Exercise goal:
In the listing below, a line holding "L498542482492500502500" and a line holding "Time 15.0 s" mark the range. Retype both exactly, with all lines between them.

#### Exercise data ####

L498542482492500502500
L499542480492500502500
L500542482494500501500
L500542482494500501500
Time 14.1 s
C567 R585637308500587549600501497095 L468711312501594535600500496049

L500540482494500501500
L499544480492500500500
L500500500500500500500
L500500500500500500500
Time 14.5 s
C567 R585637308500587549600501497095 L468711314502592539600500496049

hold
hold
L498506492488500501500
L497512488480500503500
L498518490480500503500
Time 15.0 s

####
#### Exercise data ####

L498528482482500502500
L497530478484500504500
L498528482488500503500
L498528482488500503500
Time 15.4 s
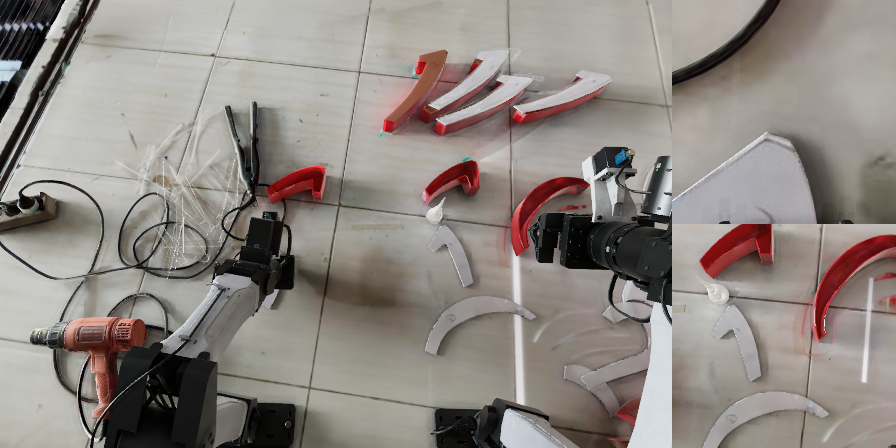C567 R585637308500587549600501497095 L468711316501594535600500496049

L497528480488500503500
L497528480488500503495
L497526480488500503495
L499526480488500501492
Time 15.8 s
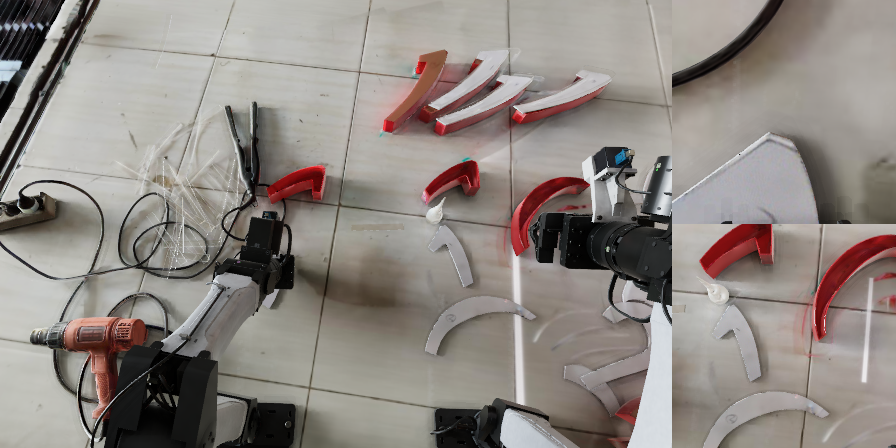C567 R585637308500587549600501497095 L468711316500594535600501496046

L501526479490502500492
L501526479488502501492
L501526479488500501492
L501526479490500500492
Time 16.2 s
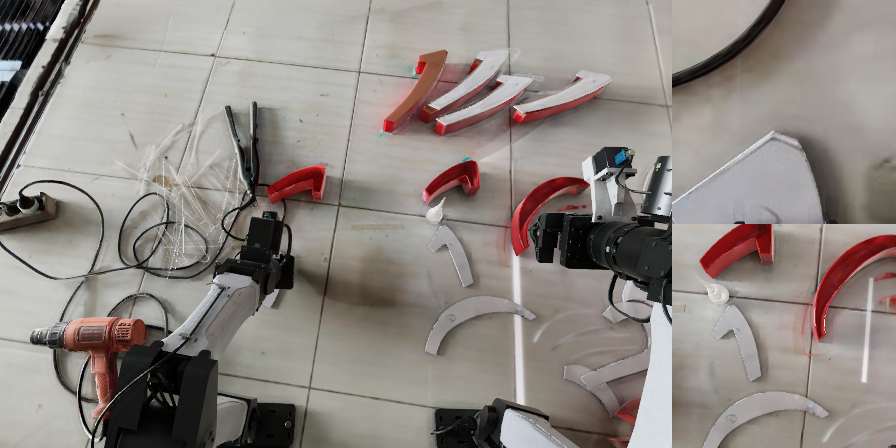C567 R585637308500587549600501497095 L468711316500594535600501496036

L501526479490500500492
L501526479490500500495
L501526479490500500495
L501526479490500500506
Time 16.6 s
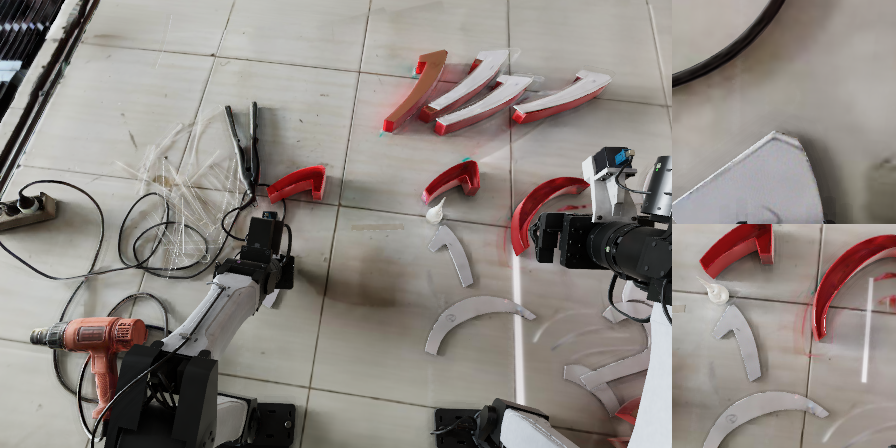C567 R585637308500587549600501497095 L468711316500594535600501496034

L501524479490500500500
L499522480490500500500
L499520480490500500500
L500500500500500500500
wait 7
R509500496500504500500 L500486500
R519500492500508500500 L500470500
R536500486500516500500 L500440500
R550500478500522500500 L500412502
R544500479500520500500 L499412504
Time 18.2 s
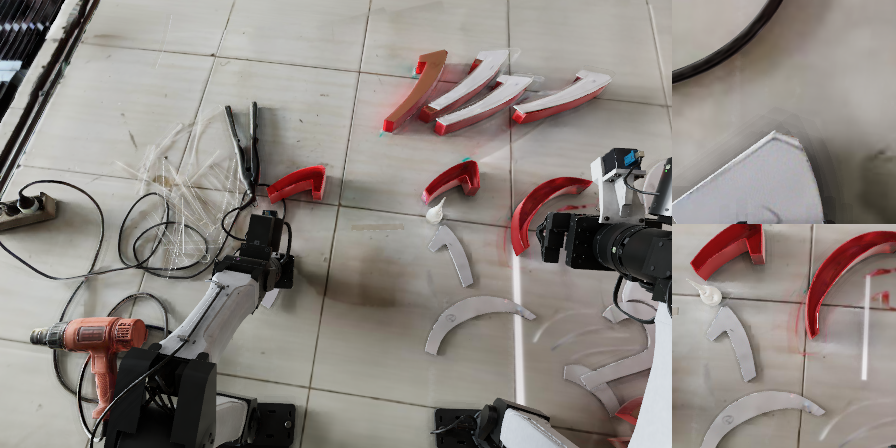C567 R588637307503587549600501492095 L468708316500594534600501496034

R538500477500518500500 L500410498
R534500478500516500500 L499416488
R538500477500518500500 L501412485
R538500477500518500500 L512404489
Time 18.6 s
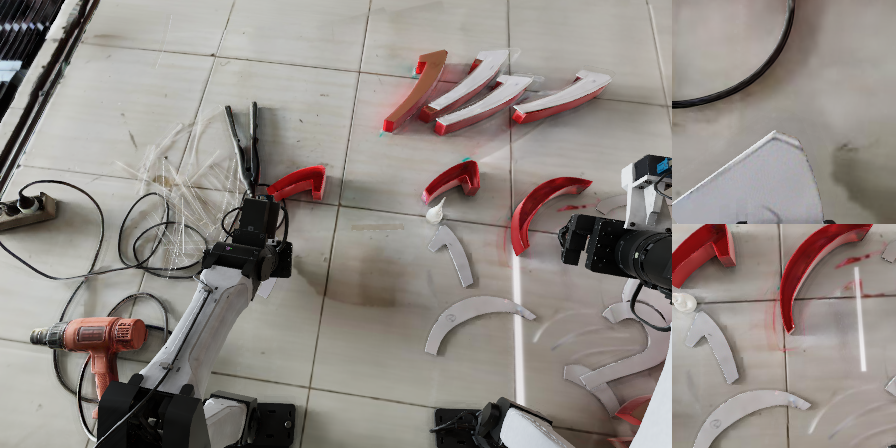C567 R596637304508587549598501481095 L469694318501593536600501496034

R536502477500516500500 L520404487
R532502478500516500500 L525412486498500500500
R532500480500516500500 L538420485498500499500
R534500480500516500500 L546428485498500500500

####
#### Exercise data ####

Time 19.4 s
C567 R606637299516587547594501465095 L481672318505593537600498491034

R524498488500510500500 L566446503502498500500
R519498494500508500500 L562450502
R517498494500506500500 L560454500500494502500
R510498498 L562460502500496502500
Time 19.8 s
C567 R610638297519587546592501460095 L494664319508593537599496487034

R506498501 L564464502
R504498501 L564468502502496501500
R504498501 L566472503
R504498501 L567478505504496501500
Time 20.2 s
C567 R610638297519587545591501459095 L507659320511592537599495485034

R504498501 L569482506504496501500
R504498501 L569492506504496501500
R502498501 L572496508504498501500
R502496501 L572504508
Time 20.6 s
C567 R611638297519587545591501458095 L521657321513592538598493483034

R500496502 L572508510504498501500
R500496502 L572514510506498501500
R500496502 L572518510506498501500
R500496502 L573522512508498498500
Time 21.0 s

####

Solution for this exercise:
L498542482492500502500
L499542480492500502500
L500542482494500501500
L500542482494500501500
Time 14.1 s
C567 R585637308500587549600501497095 L468711312501594535600500496049

L500540482494500501500
L499544480492500500500
L500500500500500500500
L500500500500500500500
Time 14.5 s
C567 R585637308500587549600501497095 L468711314502592539600500496049

hold
hold
L498506492488500501500
L497512488480500503500
L498518490480500503500
Time 15.0 s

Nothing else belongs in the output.